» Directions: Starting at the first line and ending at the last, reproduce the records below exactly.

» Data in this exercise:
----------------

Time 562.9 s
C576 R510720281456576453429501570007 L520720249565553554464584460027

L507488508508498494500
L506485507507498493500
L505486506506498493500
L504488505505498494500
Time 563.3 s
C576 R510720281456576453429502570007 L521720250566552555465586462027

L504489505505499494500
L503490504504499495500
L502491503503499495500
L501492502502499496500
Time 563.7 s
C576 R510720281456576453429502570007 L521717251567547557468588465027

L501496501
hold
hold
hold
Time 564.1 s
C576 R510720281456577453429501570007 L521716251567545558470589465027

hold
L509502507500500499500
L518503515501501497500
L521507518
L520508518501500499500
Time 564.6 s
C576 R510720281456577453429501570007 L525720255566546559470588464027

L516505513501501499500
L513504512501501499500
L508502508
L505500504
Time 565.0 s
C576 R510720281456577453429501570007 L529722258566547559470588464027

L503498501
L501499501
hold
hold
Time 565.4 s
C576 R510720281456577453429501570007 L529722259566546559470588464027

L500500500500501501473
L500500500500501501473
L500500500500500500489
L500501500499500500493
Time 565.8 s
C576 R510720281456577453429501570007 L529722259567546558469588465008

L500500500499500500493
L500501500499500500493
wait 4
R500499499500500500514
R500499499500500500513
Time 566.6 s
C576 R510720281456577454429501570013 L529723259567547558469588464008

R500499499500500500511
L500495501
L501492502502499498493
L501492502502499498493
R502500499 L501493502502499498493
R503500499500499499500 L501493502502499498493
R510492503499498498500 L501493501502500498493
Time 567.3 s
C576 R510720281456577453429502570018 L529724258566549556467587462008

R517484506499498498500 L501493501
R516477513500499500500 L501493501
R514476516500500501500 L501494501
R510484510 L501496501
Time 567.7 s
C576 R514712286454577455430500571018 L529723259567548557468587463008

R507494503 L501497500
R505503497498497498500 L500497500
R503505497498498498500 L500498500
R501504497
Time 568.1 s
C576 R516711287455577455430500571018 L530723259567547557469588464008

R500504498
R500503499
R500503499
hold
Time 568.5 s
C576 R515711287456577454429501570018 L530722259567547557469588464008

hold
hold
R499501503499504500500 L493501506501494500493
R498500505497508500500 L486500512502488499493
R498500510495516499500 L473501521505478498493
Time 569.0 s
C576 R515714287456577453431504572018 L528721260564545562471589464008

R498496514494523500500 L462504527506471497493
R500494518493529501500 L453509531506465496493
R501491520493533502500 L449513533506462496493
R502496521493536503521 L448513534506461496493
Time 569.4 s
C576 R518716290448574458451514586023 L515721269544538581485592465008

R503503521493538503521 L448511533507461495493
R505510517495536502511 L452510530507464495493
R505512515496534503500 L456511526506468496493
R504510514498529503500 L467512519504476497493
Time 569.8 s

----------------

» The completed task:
Time 562.9 s
C576 R510720281456576453429501570007 L520720249565553554464584460027

L507488508508498494500
L506485507507498493500
L505486506506498493500
L504488505505498494500
Time 563.3 s
C576 R510720281456576453429502570007 L521720250566552555465586462027

L504489505505499494500
L503490504504499495500
L502491503503499495500
L501492502502499496500
Time 563.7 s
C576 R510720281456576453429502570007 L521717251567547557468588465027

L501496501
hold
hold
hold
Time 564.1 s
C576 R510720281456577453429501570007 L521716251567545558470589465027

hold
L509502507500500499500
L518503515501501497500
L521507518
L520508518501500499500
Time 564.6 s
C576 R510720281456577453429501570007 L525720255566546559470588464027

L516505513501501499500
L513504512501501499500
L508502508
L505500504
Time 565.0 s
C576 R510720281456577453429501570007 L529722258566547559470588464027

L503498501
L501499501
hold
hold
Time 565.4 s
C576 R510720281456577453429501570007 L529722259566546559470588464027

L500500500500501501473
L500500500500501501473
L500500500500500500489
L500501500499500500493
Time 565.8 s
C576 R510720281456577453429501570007 L529722259567546558469588465008

L500500500499500500493
L500501500499500500493
wait 4
R500499499500500500514
R500499499500500500513
Time 566.6 s
C576 R510720281456577454429501570013 L529723259567547558469588464008

R500499499500500500511
L500495501
L501492502502499498493
L501492502502499498493
R502500499 L501493502502499498493
R503500499500499499500 L501493502502499498493
R510492503499498498500 L501493501502500498493
Time 567.3 s
C576 R510720281456577453429502570018 L529724258566549556467587462008

R517484506499498498500 L501493501
R516477513500499500500 L501493501
R514476516500500501500 L501494501
R510484510 L501496501
Time 567.7 s
C576 R514712286454577455430500571018 L529723259567548557468587463008

R507494503 L501497500
R505503497498497498500 L500497500
R503505497498498498500 L500498500
R501504497
Time 568.1 s
C576 R516711287455577455430500571018 L530723259567547557469588464008

R500504498
R500503499
R500503499
hold
Time 568.5 s
C576 R515711287456577454429501570018 L530722259567547557469588464008

hold
hold
R499501503499504500500 L493501506501494500493
R498500505497508500500 L486500512502488499493
R498500510495516499500 L473501521505478498493
Time 569.0 s
C576 R515714287456577453431504572018 L528721260564545562471589464008

R498496514494523500500 L462504527506471497493
R500494518493529501500 L453509531506465496493
R501491520493533502500 L449513533506462496493
R502496521493536503521 L448513534506461496493
Time 569.4 s
C576 R518716290448574458451514586023 L515721269544538581485592465008

R503503521493538503521 L448511533507461495493
R505510517495536502511 L452510530507464495493
R505512515496534503500 L456511526506468496493
R504510514498529503500 L467512519504476497493
Time 569.8 s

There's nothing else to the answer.